DSA, ECDSA, Pell Equation,Discrete Logarithm Problem.


In 1985, ElGamal [6] proposed a public key cryptosystem and a digital signature scheme based on the difficulty of solving the Discrete Logarithm Problem in the multiplicative group of an appropriate finite field. In 1991, the National Institute of Standards and Technology of USA proposed the Digital Signature Algorithm (DSA) which is an efficient variant of the ElGamal digital signature scheme [14, 17]. The security of DSA is based on discrete logarithms problem. The Elliptic Curve Digital Signature Algorithm (ECDSA) is being proposed as an ANSI standard. Unlike the normal discrete logarithm problem (DLP) and the integer factorization problem (IFP), the elliptic curve discrete logarithm problem (ECDLP) has no sub exponential-time algorithm. For this reason, the strength-per-key-bit is substantially greater in an algorithm that uses elliptic curves. An original ECDSA was proposed in 1992 by Vanstone [18], and its three variants were given in [21, 4]. These signature schemes are basically the analogues of the corresponding ElGamal digital signature schemes [16]. Many variants of ECDSA have been given in [20]. The Pell Equation has existence since a very ancient time in number theory [3]. It has a number of applications in mathematics [7, 19]. In Algebra, it can be used to find regulator of group [2, 11]. Pell Equation has infinite solution and its solution space forms a cyclic group under appropriate group operation. On the basis of this group, many variants of cryptosystem have been designed [19, 5, 15, 8]. In [5] author proposed fast RSA type scheme based on Pell equation in which encryption speed is 1.5 times faster than then standard RSA and the decryption in 2 times faster.

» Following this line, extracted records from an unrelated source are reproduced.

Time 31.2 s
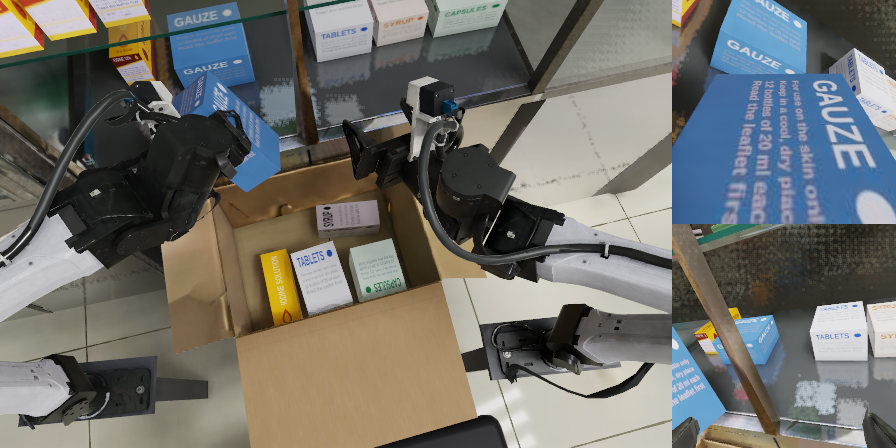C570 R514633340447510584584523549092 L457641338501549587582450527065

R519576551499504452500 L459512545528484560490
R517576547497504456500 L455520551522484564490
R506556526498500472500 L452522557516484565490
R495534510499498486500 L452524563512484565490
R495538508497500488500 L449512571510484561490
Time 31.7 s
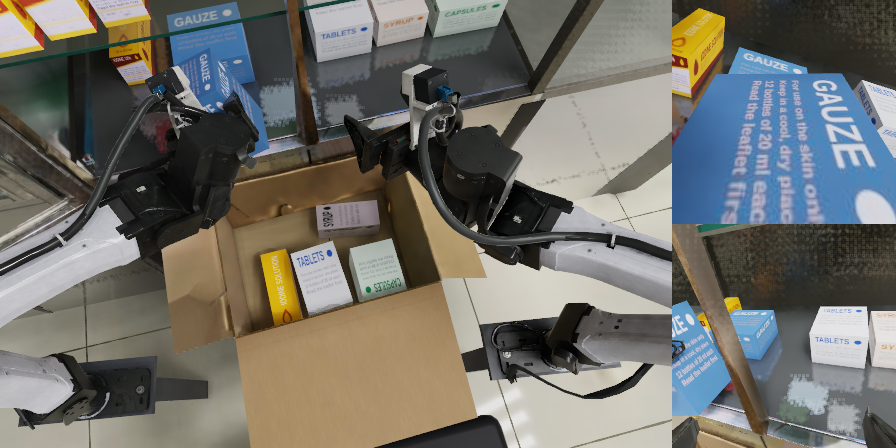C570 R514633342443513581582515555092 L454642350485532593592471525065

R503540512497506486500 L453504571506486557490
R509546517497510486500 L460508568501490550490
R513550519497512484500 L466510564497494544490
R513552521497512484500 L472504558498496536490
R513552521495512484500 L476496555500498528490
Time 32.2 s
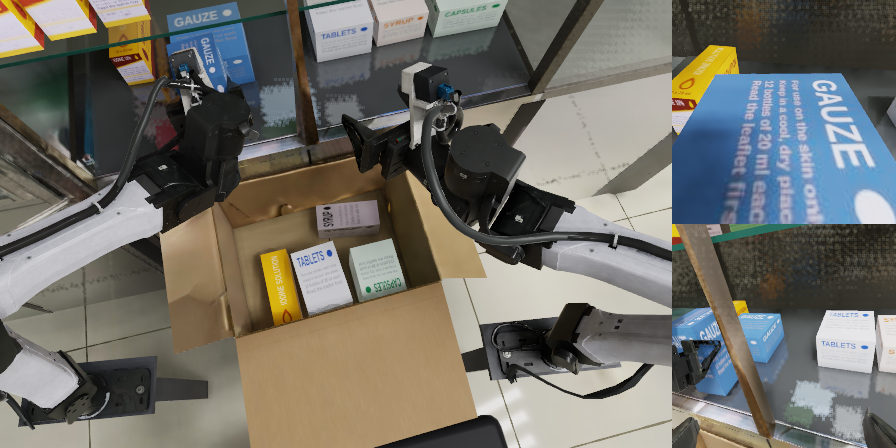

In [15] author defined a new operation on the solution space of Pell Equation and proposed three RSA type cryptosystems. In [8] author proposed a PKC whose security is based on DLP. To the best of our knowledge no signature scheme is found in the literature over the Pell's equation. So, our motivation to this article is to construct a digital signature scheme over Pell's equation.


In this section we brief the Pell's equation and Elliptic Curve.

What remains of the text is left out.